JPF wrote:here Mauricio and I wrote:Mauricio wrote:I would think that a better definition of distance is this:

D(A,B)=min{d(A,B):A~A', B~B'}, using the d function defined by JPF.

In this new metric it is trivial that D(A,B)=D(A',B') if A~A' and B~B'. We would want this, as properties of sudokus besides aesthetics should be independent of isomorphism.

I think that's a good idea.

It has to be proved that D is a distance on the quotient set S/~

D(A,B)=0 then min{d(A',B'): A'~A, B'~B}=0.

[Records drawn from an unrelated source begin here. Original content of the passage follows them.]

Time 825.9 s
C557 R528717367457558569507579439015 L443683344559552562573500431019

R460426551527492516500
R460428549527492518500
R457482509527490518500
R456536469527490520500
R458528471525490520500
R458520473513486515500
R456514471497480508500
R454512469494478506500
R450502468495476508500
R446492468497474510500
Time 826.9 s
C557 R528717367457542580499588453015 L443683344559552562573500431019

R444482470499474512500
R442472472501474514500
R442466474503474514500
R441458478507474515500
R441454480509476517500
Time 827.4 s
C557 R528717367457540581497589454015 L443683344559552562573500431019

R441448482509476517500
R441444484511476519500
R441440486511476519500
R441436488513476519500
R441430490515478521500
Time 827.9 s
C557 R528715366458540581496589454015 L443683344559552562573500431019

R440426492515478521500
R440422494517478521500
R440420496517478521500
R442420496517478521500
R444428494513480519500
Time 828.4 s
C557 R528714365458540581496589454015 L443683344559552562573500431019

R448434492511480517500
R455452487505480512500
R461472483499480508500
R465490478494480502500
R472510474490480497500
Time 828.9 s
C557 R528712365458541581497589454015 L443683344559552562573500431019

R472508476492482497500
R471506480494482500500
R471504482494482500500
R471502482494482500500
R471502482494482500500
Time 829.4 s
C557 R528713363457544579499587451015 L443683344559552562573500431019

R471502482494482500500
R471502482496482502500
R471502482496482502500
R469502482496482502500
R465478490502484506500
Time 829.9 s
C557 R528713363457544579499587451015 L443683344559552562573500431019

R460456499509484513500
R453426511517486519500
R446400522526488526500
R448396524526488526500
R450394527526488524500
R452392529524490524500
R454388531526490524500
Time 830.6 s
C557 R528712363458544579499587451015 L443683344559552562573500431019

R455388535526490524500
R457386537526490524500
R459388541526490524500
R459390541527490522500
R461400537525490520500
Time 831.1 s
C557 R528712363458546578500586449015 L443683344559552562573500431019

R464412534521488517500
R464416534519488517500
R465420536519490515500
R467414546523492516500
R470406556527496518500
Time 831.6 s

so there are A' and B' such that d(A',B')=0 .

As d is a distance, A'=B' with A'~A and B'~B.

Finally A~B.

I don't have any proof (or counter example) that D(A,B)<=D(A,C)+D(C,B)

Any idea ?

JPF

I'm still looking for a

smart proof that D is a

metric distance

or isn't

JPF

It is not hard.

d(A,B) is the hamming distance between A and B, as strings, it is easy to see that d is indeed a metric.

If f is a sudoku morphism (ie, some column, row, number permutations), denote f(A) the sudoku A after we apply the moves defined by f.

Now, D(A,B)=d(f(A),g(B)) for some sudoku morphisms f and g, and it is easy to see that d(f(A),g(B))=d(g^(-1)(f(A)),g^(-1)(g(B)))=d(g^(-1)(f(A)),B), where g^(-1) is the morphism inverse of g.

So D(A,B)=d(h(A),B) for some sudoku morphism h, and D(A,B)=d(A,k(B)) for some morphism k.

Now, D(A,C)+D(C,B)=d(h(A),C)+d(C,k(B))>=d(h(A),k(B))>=D(A,B). QED.